All patients experienced improved orbital volume after injection. The main volume increase was noticeable within the first 24 hours and was completed within 2 days. This finding was confirmed by ultrasonography and magnetic resonance imaging (figs 4 and 5).
As far as we have been able to judge, these young patients experienced no significant pain during the expansion period. Two patients needed no specific medication for pain relief, three patients received one paracetamol suppository on the evening after implantation, and one patient received one paracetamol suppository daily for 3 days.
Preoperatively, all microphthalmic eyes showed some motility in all directions of gaze. Pellet implantation did not appear to affect motility in any case.
In each case the prosthesis was subsequently replaced with a larger size, as dictated by the clinical impression. So far no re‐injection has been necessary, except in the very first patient who received an injection of less than the calculated volume for safety reasons. To date, no patient has experienced expander prolapse or extrusion. No inflammatory signs or other side effects have been observed.
Discussion
The degree of globe deformity determines which oculoplastic rehabilitating techniques are appropriate for use. The critical first step is to rule out any visual potential in the microphthalmic globe. To cover an eye that has significant visual potential with an opaque prosthesis would obviously produce deprivational amblyopia. Endangering the globe with high pressures delivered by an expanding device is contraindicated even where visual acuity is limited to light perception.
The acceptable approach to prosthetic management of microphthalmic cases remains controversial, and no uniform strategy exists. Treatment may consist of observation only or in severe cases may involve surgical removal of the blind globe. In cases with an accompanying orbital cyst (not observed in the patients reported here) therapy is characterised by the surgical approach.13
Mustardé14 suggested complete excision of the rudimentary microphthalmic eye and the existing socket lining as a prelude to replacement with a skin lined cavity of suitable size. For this purpose he advocated using a skin graft, with the epithelial surface inside, wrapped around a conformer, which was fixed with external pins for several weeks. Despite the need for a complex surgical procedure, touching the conjunctiva often leads to significant shrinkage and may make it difficult or even impossible to fit a prosthesis.

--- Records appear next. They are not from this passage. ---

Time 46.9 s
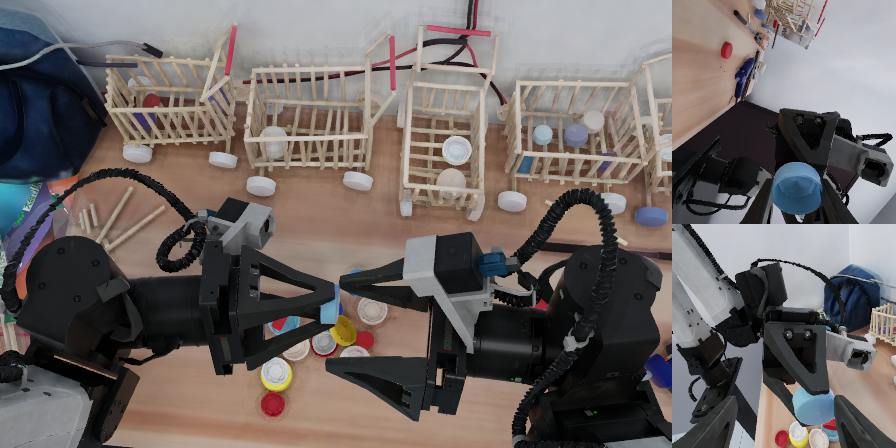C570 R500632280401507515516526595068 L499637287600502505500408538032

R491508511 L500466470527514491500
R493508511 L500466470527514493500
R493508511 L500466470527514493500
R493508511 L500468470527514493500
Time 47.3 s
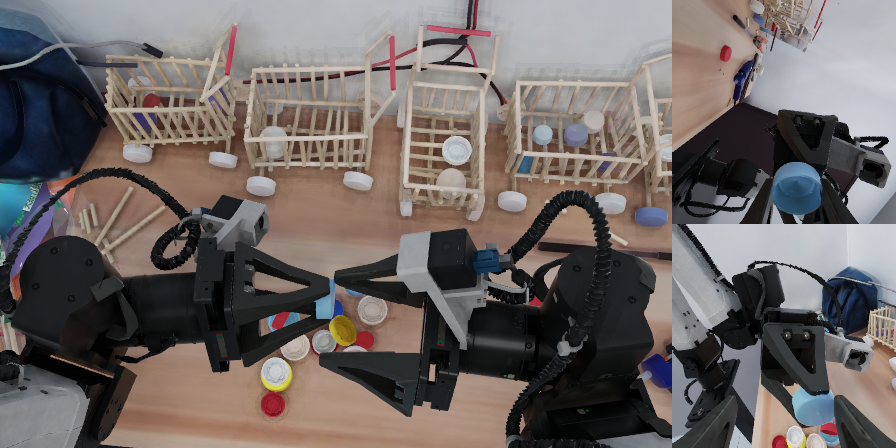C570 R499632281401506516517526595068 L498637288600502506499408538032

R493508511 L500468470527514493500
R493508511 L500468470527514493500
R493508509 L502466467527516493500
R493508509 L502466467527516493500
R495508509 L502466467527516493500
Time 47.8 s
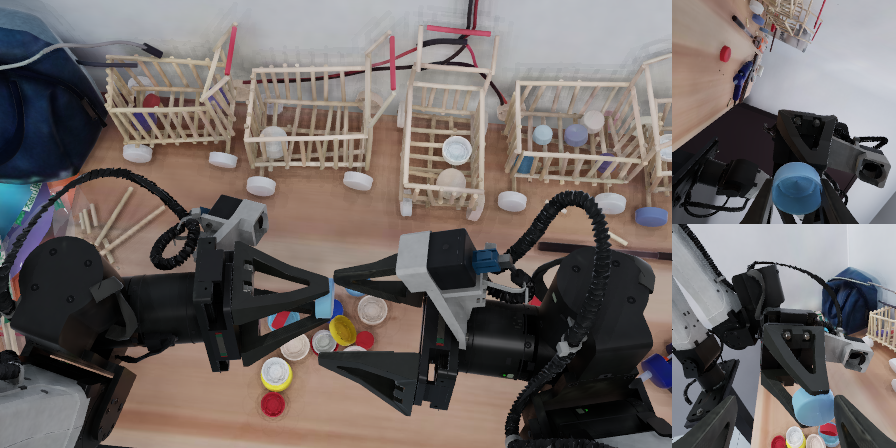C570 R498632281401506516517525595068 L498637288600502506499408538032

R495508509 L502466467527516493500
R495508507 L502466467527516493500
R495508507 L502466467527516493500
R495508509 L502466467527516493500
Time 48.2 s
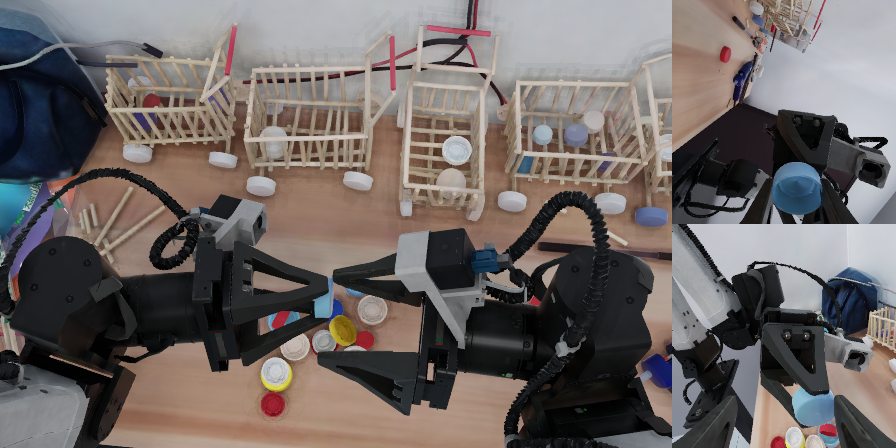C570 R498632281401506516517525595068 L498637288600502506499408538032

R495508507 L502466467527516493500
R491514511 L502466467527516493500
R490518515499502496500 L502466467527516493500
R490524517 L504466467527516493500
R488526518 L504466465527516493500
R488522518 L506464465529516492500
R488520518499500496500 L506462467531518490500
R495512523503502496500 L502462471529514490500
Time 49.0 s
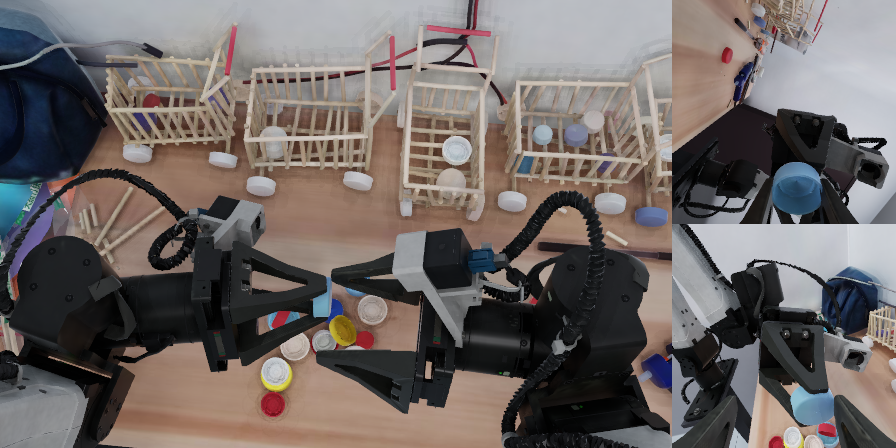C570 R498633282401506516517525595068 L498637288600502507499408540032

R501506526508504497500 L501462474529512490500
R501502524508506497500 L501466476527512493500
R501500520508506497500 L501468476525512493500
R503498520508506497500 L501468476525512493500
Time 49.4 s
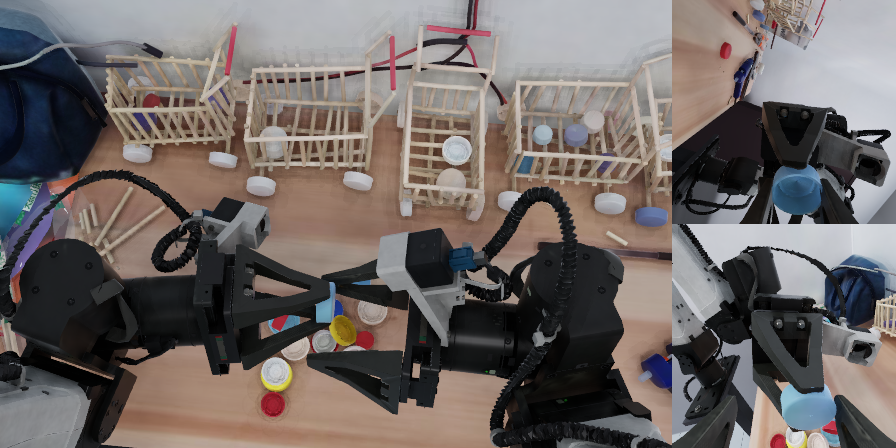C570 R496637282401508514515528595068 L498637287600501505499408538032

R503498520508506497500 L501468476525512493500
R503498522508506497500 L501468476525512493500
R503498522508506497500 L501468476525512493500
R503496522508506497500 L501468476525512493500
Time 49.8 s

Several clinical and experimental studies have confirmed that enucleation in childhood compromises orbital growth.15,16 The earlier enucleation is performed, the greater the reduction in orbital bone growth, especially if no orbital implant is used.15 It is believed that the growth of even a microphthalmic globe might stimulate orbital growth much more effectively than an artificial implant. Therefore preference should be given to therapy that avoids enucleation.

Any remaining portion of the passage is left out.